Led by this trust in a higher power, Hollis launched ReadingsByKaren in 2001 out of her home in Newington. ReadingsByKaren has since moved to a multi-use commercial building in the town composed of long corridors lined with standard office spaces—one of which houses a room of tarot cards and year-round Halloween lights. Entering its third decade in business, ReadingsByKaren provides in-person psychic readings and mediumship, couple’s readings, and tarot reading workshops. Hollis’s services—ranging from $150 to $350 in price—gained international recognition from TV and magazine features, including on News8, Discovery Channel, OMTimes, and LIFE. In her work, Hollis warns women about cheating husbands, advises college students which academic path is best aligned with their morals, and comforts families whose children have passed away. Gulping sparkling cider and crossing her legs as she sits on a distressed leather couch, Hollis reflects, “What I’m doing here is changing lives. I can be the conduit between a higher source—whatever you want to call it—and some person.” 

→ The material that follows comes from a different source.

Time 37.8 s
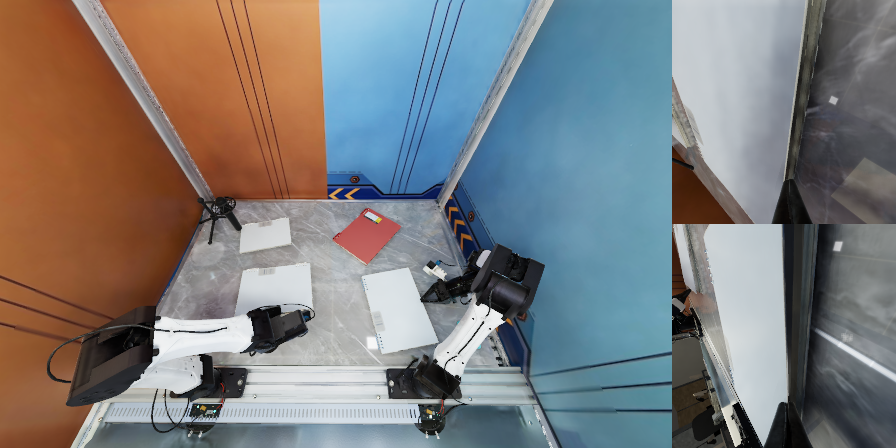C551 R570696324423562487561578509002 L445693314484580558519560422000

Hollis unexpectedly—fatefully—fell in love just as her business was taking off. Mark Hollis was working at the NBC Nightly News broadcast in New York, miles away from Newington. Geographically, the probability of their meeting was low. Holis was arriving in the city for an interview with the New York Times as Mark was commuting home after a night’s work at NBC. Cue a mistletoe moment: Hollis and Mark stumbled into each other under the clock at Grand Central Station. 

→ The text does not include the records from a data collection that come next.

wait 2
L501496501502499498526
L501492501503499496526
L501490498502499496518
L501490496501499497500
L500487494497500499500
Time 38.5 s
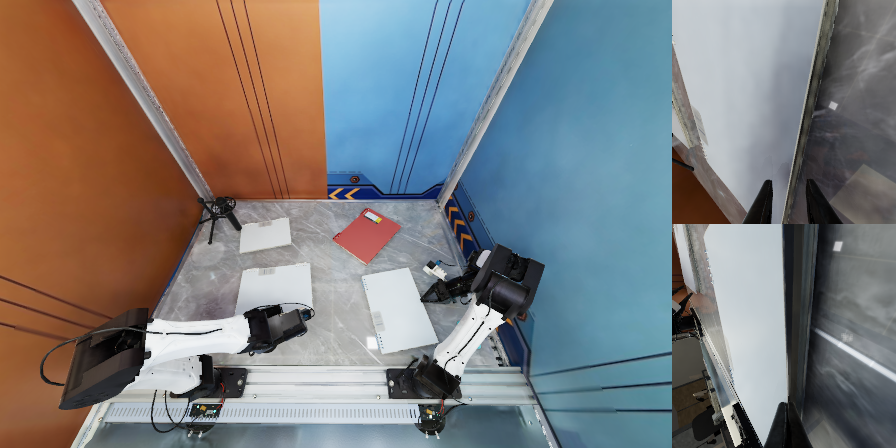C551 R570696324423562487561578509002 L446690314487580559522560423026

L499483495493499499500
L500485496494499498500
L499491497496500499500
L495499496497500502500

It took a few months of dating for Hollis to reveal her secret. “I have a side business where I help people out by giving them messages from the dead.” She watched as Mark’s face dropped; she readied herself for him to sprint off into the woods. His response: “That’s really cool. My father is in a similar line of work”—as the chief financial officer for the Emissaries of Divine Light, a spiritual renewal community. 

If Hollis’s stories are true, her daughter might be a reincarnation of her dead brother, her marriage might be a manifestation of God’s work, and her readings might in fact be reliable. If I sound skeptical, it’s because I am. That is, I was, until I walked into Hollis’s office, just as she had unsuspectingly entered Randolph’s New Age Psychic shop years ago. Hollis wore multicolored athletic leggings and a brown cotton cardigan. She gestured to me to join her in a candle-lit suite while she sprayed room fragrance to conceal the residual smell of cigarettes. 

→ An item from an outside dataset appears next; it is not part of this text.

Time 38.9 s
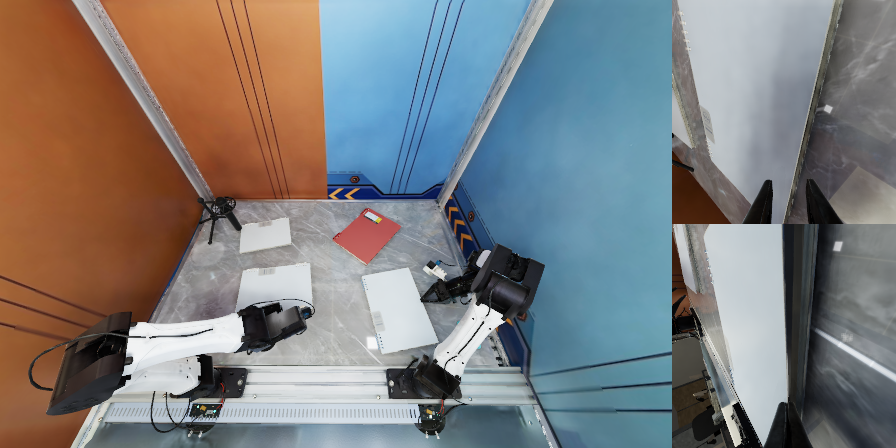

As I sat across from her, discussing tarot cards and her “sensings” for nearly three hours, I never doubted her once. “I’ve always just been a reporter,” she said. And I believed her. So when Hollis offered me a free reading the very next day, I was prepared to be stunned. 

“First, you will shuffle the tarot deck. Their order will tell me your life up to this point. You won’t give me any hints,” she said, with a pointed look. 

“What about a Michael? Brownish hair and striking blue eyes? He’s already on Yale’s campus. He’s gonna be ‘the one.’” I gasped. Her all-knowing and relaxed voice pushed me to the edge of my seat.

“Wait, health issues are also coming up. Tell me about your mom and about any medical problems. And, make sure you’re getting regular mammograms. I’m not saying you’re gonna die of cancer, but I definitely see medical visits in your future.” My first call after this reading was to my mom; the second was to Yale Health. 

I’m not claiming to be a convert, a true believer, but I certainly didn’t leave that reading as a skeptic. Not of Karen Hollis, at least. She accurately described my ideal career of working with refugees abroad, pinpointed my favorite characteristics of the new friends I’ve made, and knew way too much about that one subject I won’t tell you about. Believe me when I say: Hollis knows all. “There’s no way I could know the things I know without just knowing them,” she said with a smile when I asked for her secret. 

“So what do I do now?” I asked her. 

“I don’t know. Remember, I’m just reporting what I see.”